Perl Inline::C: Are Inline_Stack_Vars etc. needed to avoid memory leaks (biosequence character matching)

224 views Asked by At

My question(s) relates to working inline C code: is it necessary to use the inline stack functions (Inline_Stack_Vars) to pass variables in and out, or is it appropriate in this context to just modify a variable in place?

For display of biosequence data, I need to show just differences between two aligned strings; e.g. given these two strings:

    ATCAGAAA--GACATGGGCCAAAGATTAA-CAGTGGCCATTGACAGGA--
    --CCCCAACTGACAGGGGGCAAAGATTAA-CAGTGGCCATTG---GGA--

I want to get this (the matching chars in the second string replaced with '.'s.

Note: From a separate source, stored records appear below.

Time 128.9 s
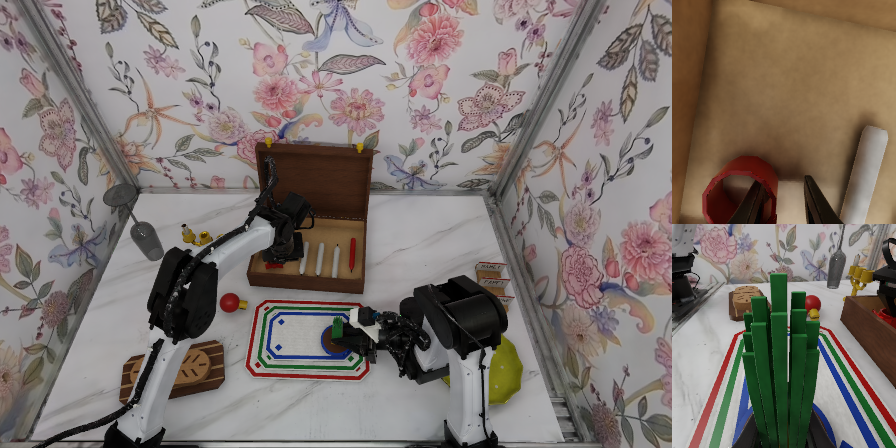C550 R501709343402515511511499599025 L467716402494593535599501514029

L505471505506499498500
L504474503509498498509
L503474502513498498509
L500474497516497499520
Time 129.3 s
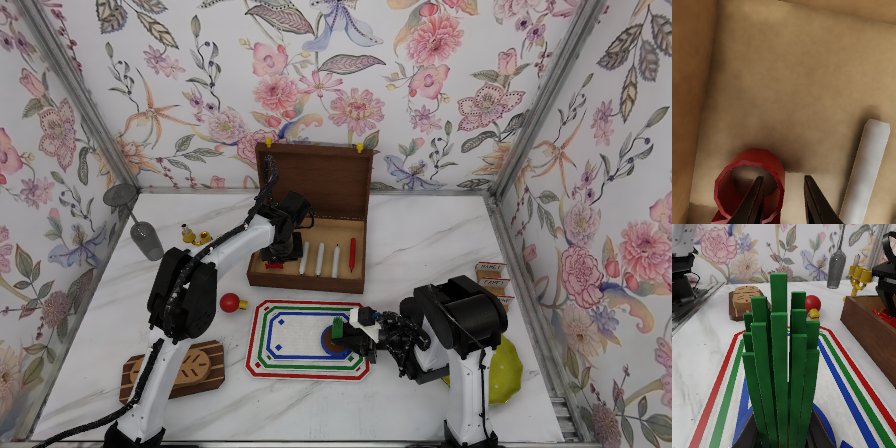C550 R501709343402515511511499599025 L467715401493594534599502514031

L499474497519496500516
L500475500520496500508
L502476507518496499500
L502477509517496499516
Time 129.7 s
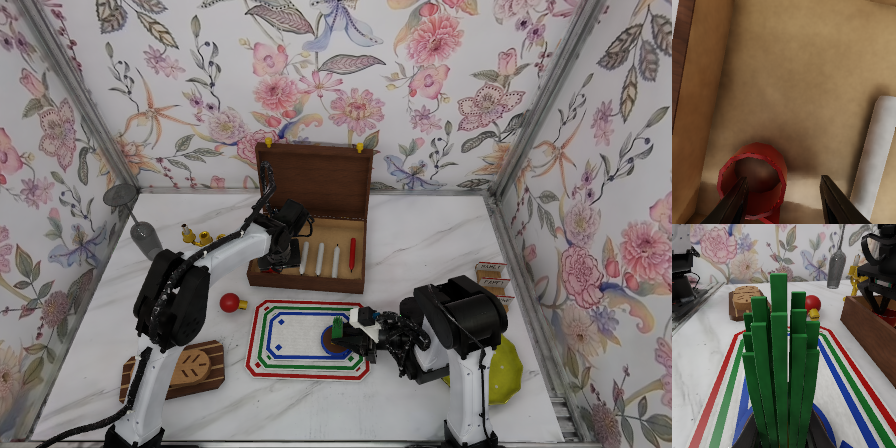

    --.CCC..CT....G...G..........-............---...--

I have a lot of sequences (millions of Illumina reads), so have turned to inline::c for the character matching. The following inlined code seems to work just fine (changing the second argument to the add_matchchars function in place):

#!/usr/bin/perl
use Inline C;

my($seq1,$seq2) = qw/ ATCAGAAA--GACATGGGCCAAAGATTAA-CAGTGGCCATTGACAGGA--
                      --CCCCAACTGACAGGGGGCAAAGATTAA-CAGTGGCCATTG---GGA-- /;

print $seq1,"\n";
print $seq2,"\n";
add_matchchars($seq1,$seq2);
print $seq2,"\n";

__END__

__C__

void add_matchchars(char *seq1, char *seq2) {
    int seq1char;
    int seq2char;
    while(seq1char = *seq1++ , seq2char = *seq2++) {
        if (seq1char == seq2char) {
            *seq2--;
            if (seq1char != '-') {
                *seq2 = '.';
            }
            *seq2++;
        }
        //printf("%c-%c\n",seq1char,seq2char);
    } 
 // printf("%s\n%s\n",seq1,seq2);
}

But 1) is it reasonably efficient (is there a cleverer/better way)? and 2) will it leak memory?

1

There are 1 answers

3
amon On BEST ANSWER

You should not rely on the char * of a scalar being modifiable, or even being the original buffer of the scalar. Instead, return a new string.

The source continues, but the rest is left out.